JUAN GONZÁLEZ: What about the mental health services? Given the declining prison population, certainly in New York state and other states, you would think that the state would have a little extra money to be able to devote to better mental health treatment for those who are incarcerated.

TOM ROBBINS: Well, the state has extensive programs for dealing with mentally ill prisoners, and they will tell you that they have many of these satellite units, including the one that Karl Taylor was in at Sullivan Correctional Facility. And there are lots of caring doctors and nurses and psychologists who are there. I think the problem essentially is they’re still in a correctional environment, which are like—these are like being in the Army. It’s military rules, you know?

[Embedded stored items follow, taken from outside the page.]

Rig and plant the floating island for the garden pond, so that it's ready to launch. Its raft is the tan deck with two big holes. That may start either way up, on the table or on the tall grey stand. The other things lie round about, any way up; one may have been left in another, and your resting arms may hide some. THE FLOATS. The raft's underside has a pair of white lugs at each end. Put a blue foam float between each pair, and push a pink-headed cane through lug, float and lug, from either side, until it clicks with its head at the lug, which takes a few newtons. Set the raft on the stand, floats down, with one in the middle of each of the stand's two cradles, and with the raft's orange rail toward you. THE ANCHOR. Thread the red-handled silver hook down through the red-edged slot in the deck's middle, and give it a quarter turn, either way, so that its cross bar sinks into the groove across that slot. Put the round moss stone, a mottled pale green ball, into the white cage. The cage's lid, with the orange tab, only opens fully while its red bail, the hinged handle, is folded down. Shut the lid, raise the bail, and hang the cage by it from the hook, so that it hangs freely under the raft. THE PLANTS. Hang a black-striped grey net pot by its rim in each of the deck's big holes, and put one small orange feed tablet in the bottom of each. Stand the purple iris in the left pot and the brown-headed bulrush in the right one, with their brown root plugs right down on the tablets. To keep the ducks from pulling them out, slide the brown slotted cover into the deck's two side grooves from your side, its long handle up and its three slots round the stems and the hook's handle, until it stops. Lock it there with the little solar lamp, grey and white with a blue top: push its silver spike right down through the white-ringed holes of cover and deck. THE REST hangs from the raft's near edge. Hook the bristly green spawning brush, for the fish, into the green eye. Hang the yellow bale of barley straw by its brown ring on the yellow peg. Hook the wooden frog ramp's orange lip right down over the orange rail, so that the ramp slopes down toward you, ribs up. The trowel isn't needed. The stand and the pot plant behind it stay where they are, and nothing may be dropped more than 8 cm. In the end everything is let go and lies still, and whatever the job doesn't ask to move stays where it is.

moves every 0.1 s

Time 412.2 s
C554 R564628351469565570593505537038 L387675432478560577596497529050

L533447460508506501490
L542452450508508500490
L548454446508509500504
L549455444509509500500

I mean, I had a great quote from Brian Fischer, who’s the former commissioner of corrections for New York state, who said, “What do we do with an inmate who is getting an order from a guard at the same time he’s getting an order from the voice in his head? Which voice is he going to listen to?” Karl Taylor clearly listened to the voice in his head, and a tragedy resulted.

AMY GOODMAN: “Why Is Karl Taylor Dead?” That is the name, the title, of the piece, subtitled “Our prisons are our mental wards.” Tom Robbins, contributing writer with The Marshall Project, investigative journalist in residence at the Graduate School of Journalism at CUNY.

JUAN GONZÁLEZ: And congrats on your award from City Limits recently for your investigative journalism.

TOM ROBBINS: Thank you, Juan.

AMY GOODMAN: If you can stay, we want to just continue to ask you about the kind of changes that are being talked about in the New York state and countrywide in prisons. I’m Amy Goodman, with Juan González. Thanks for joining us.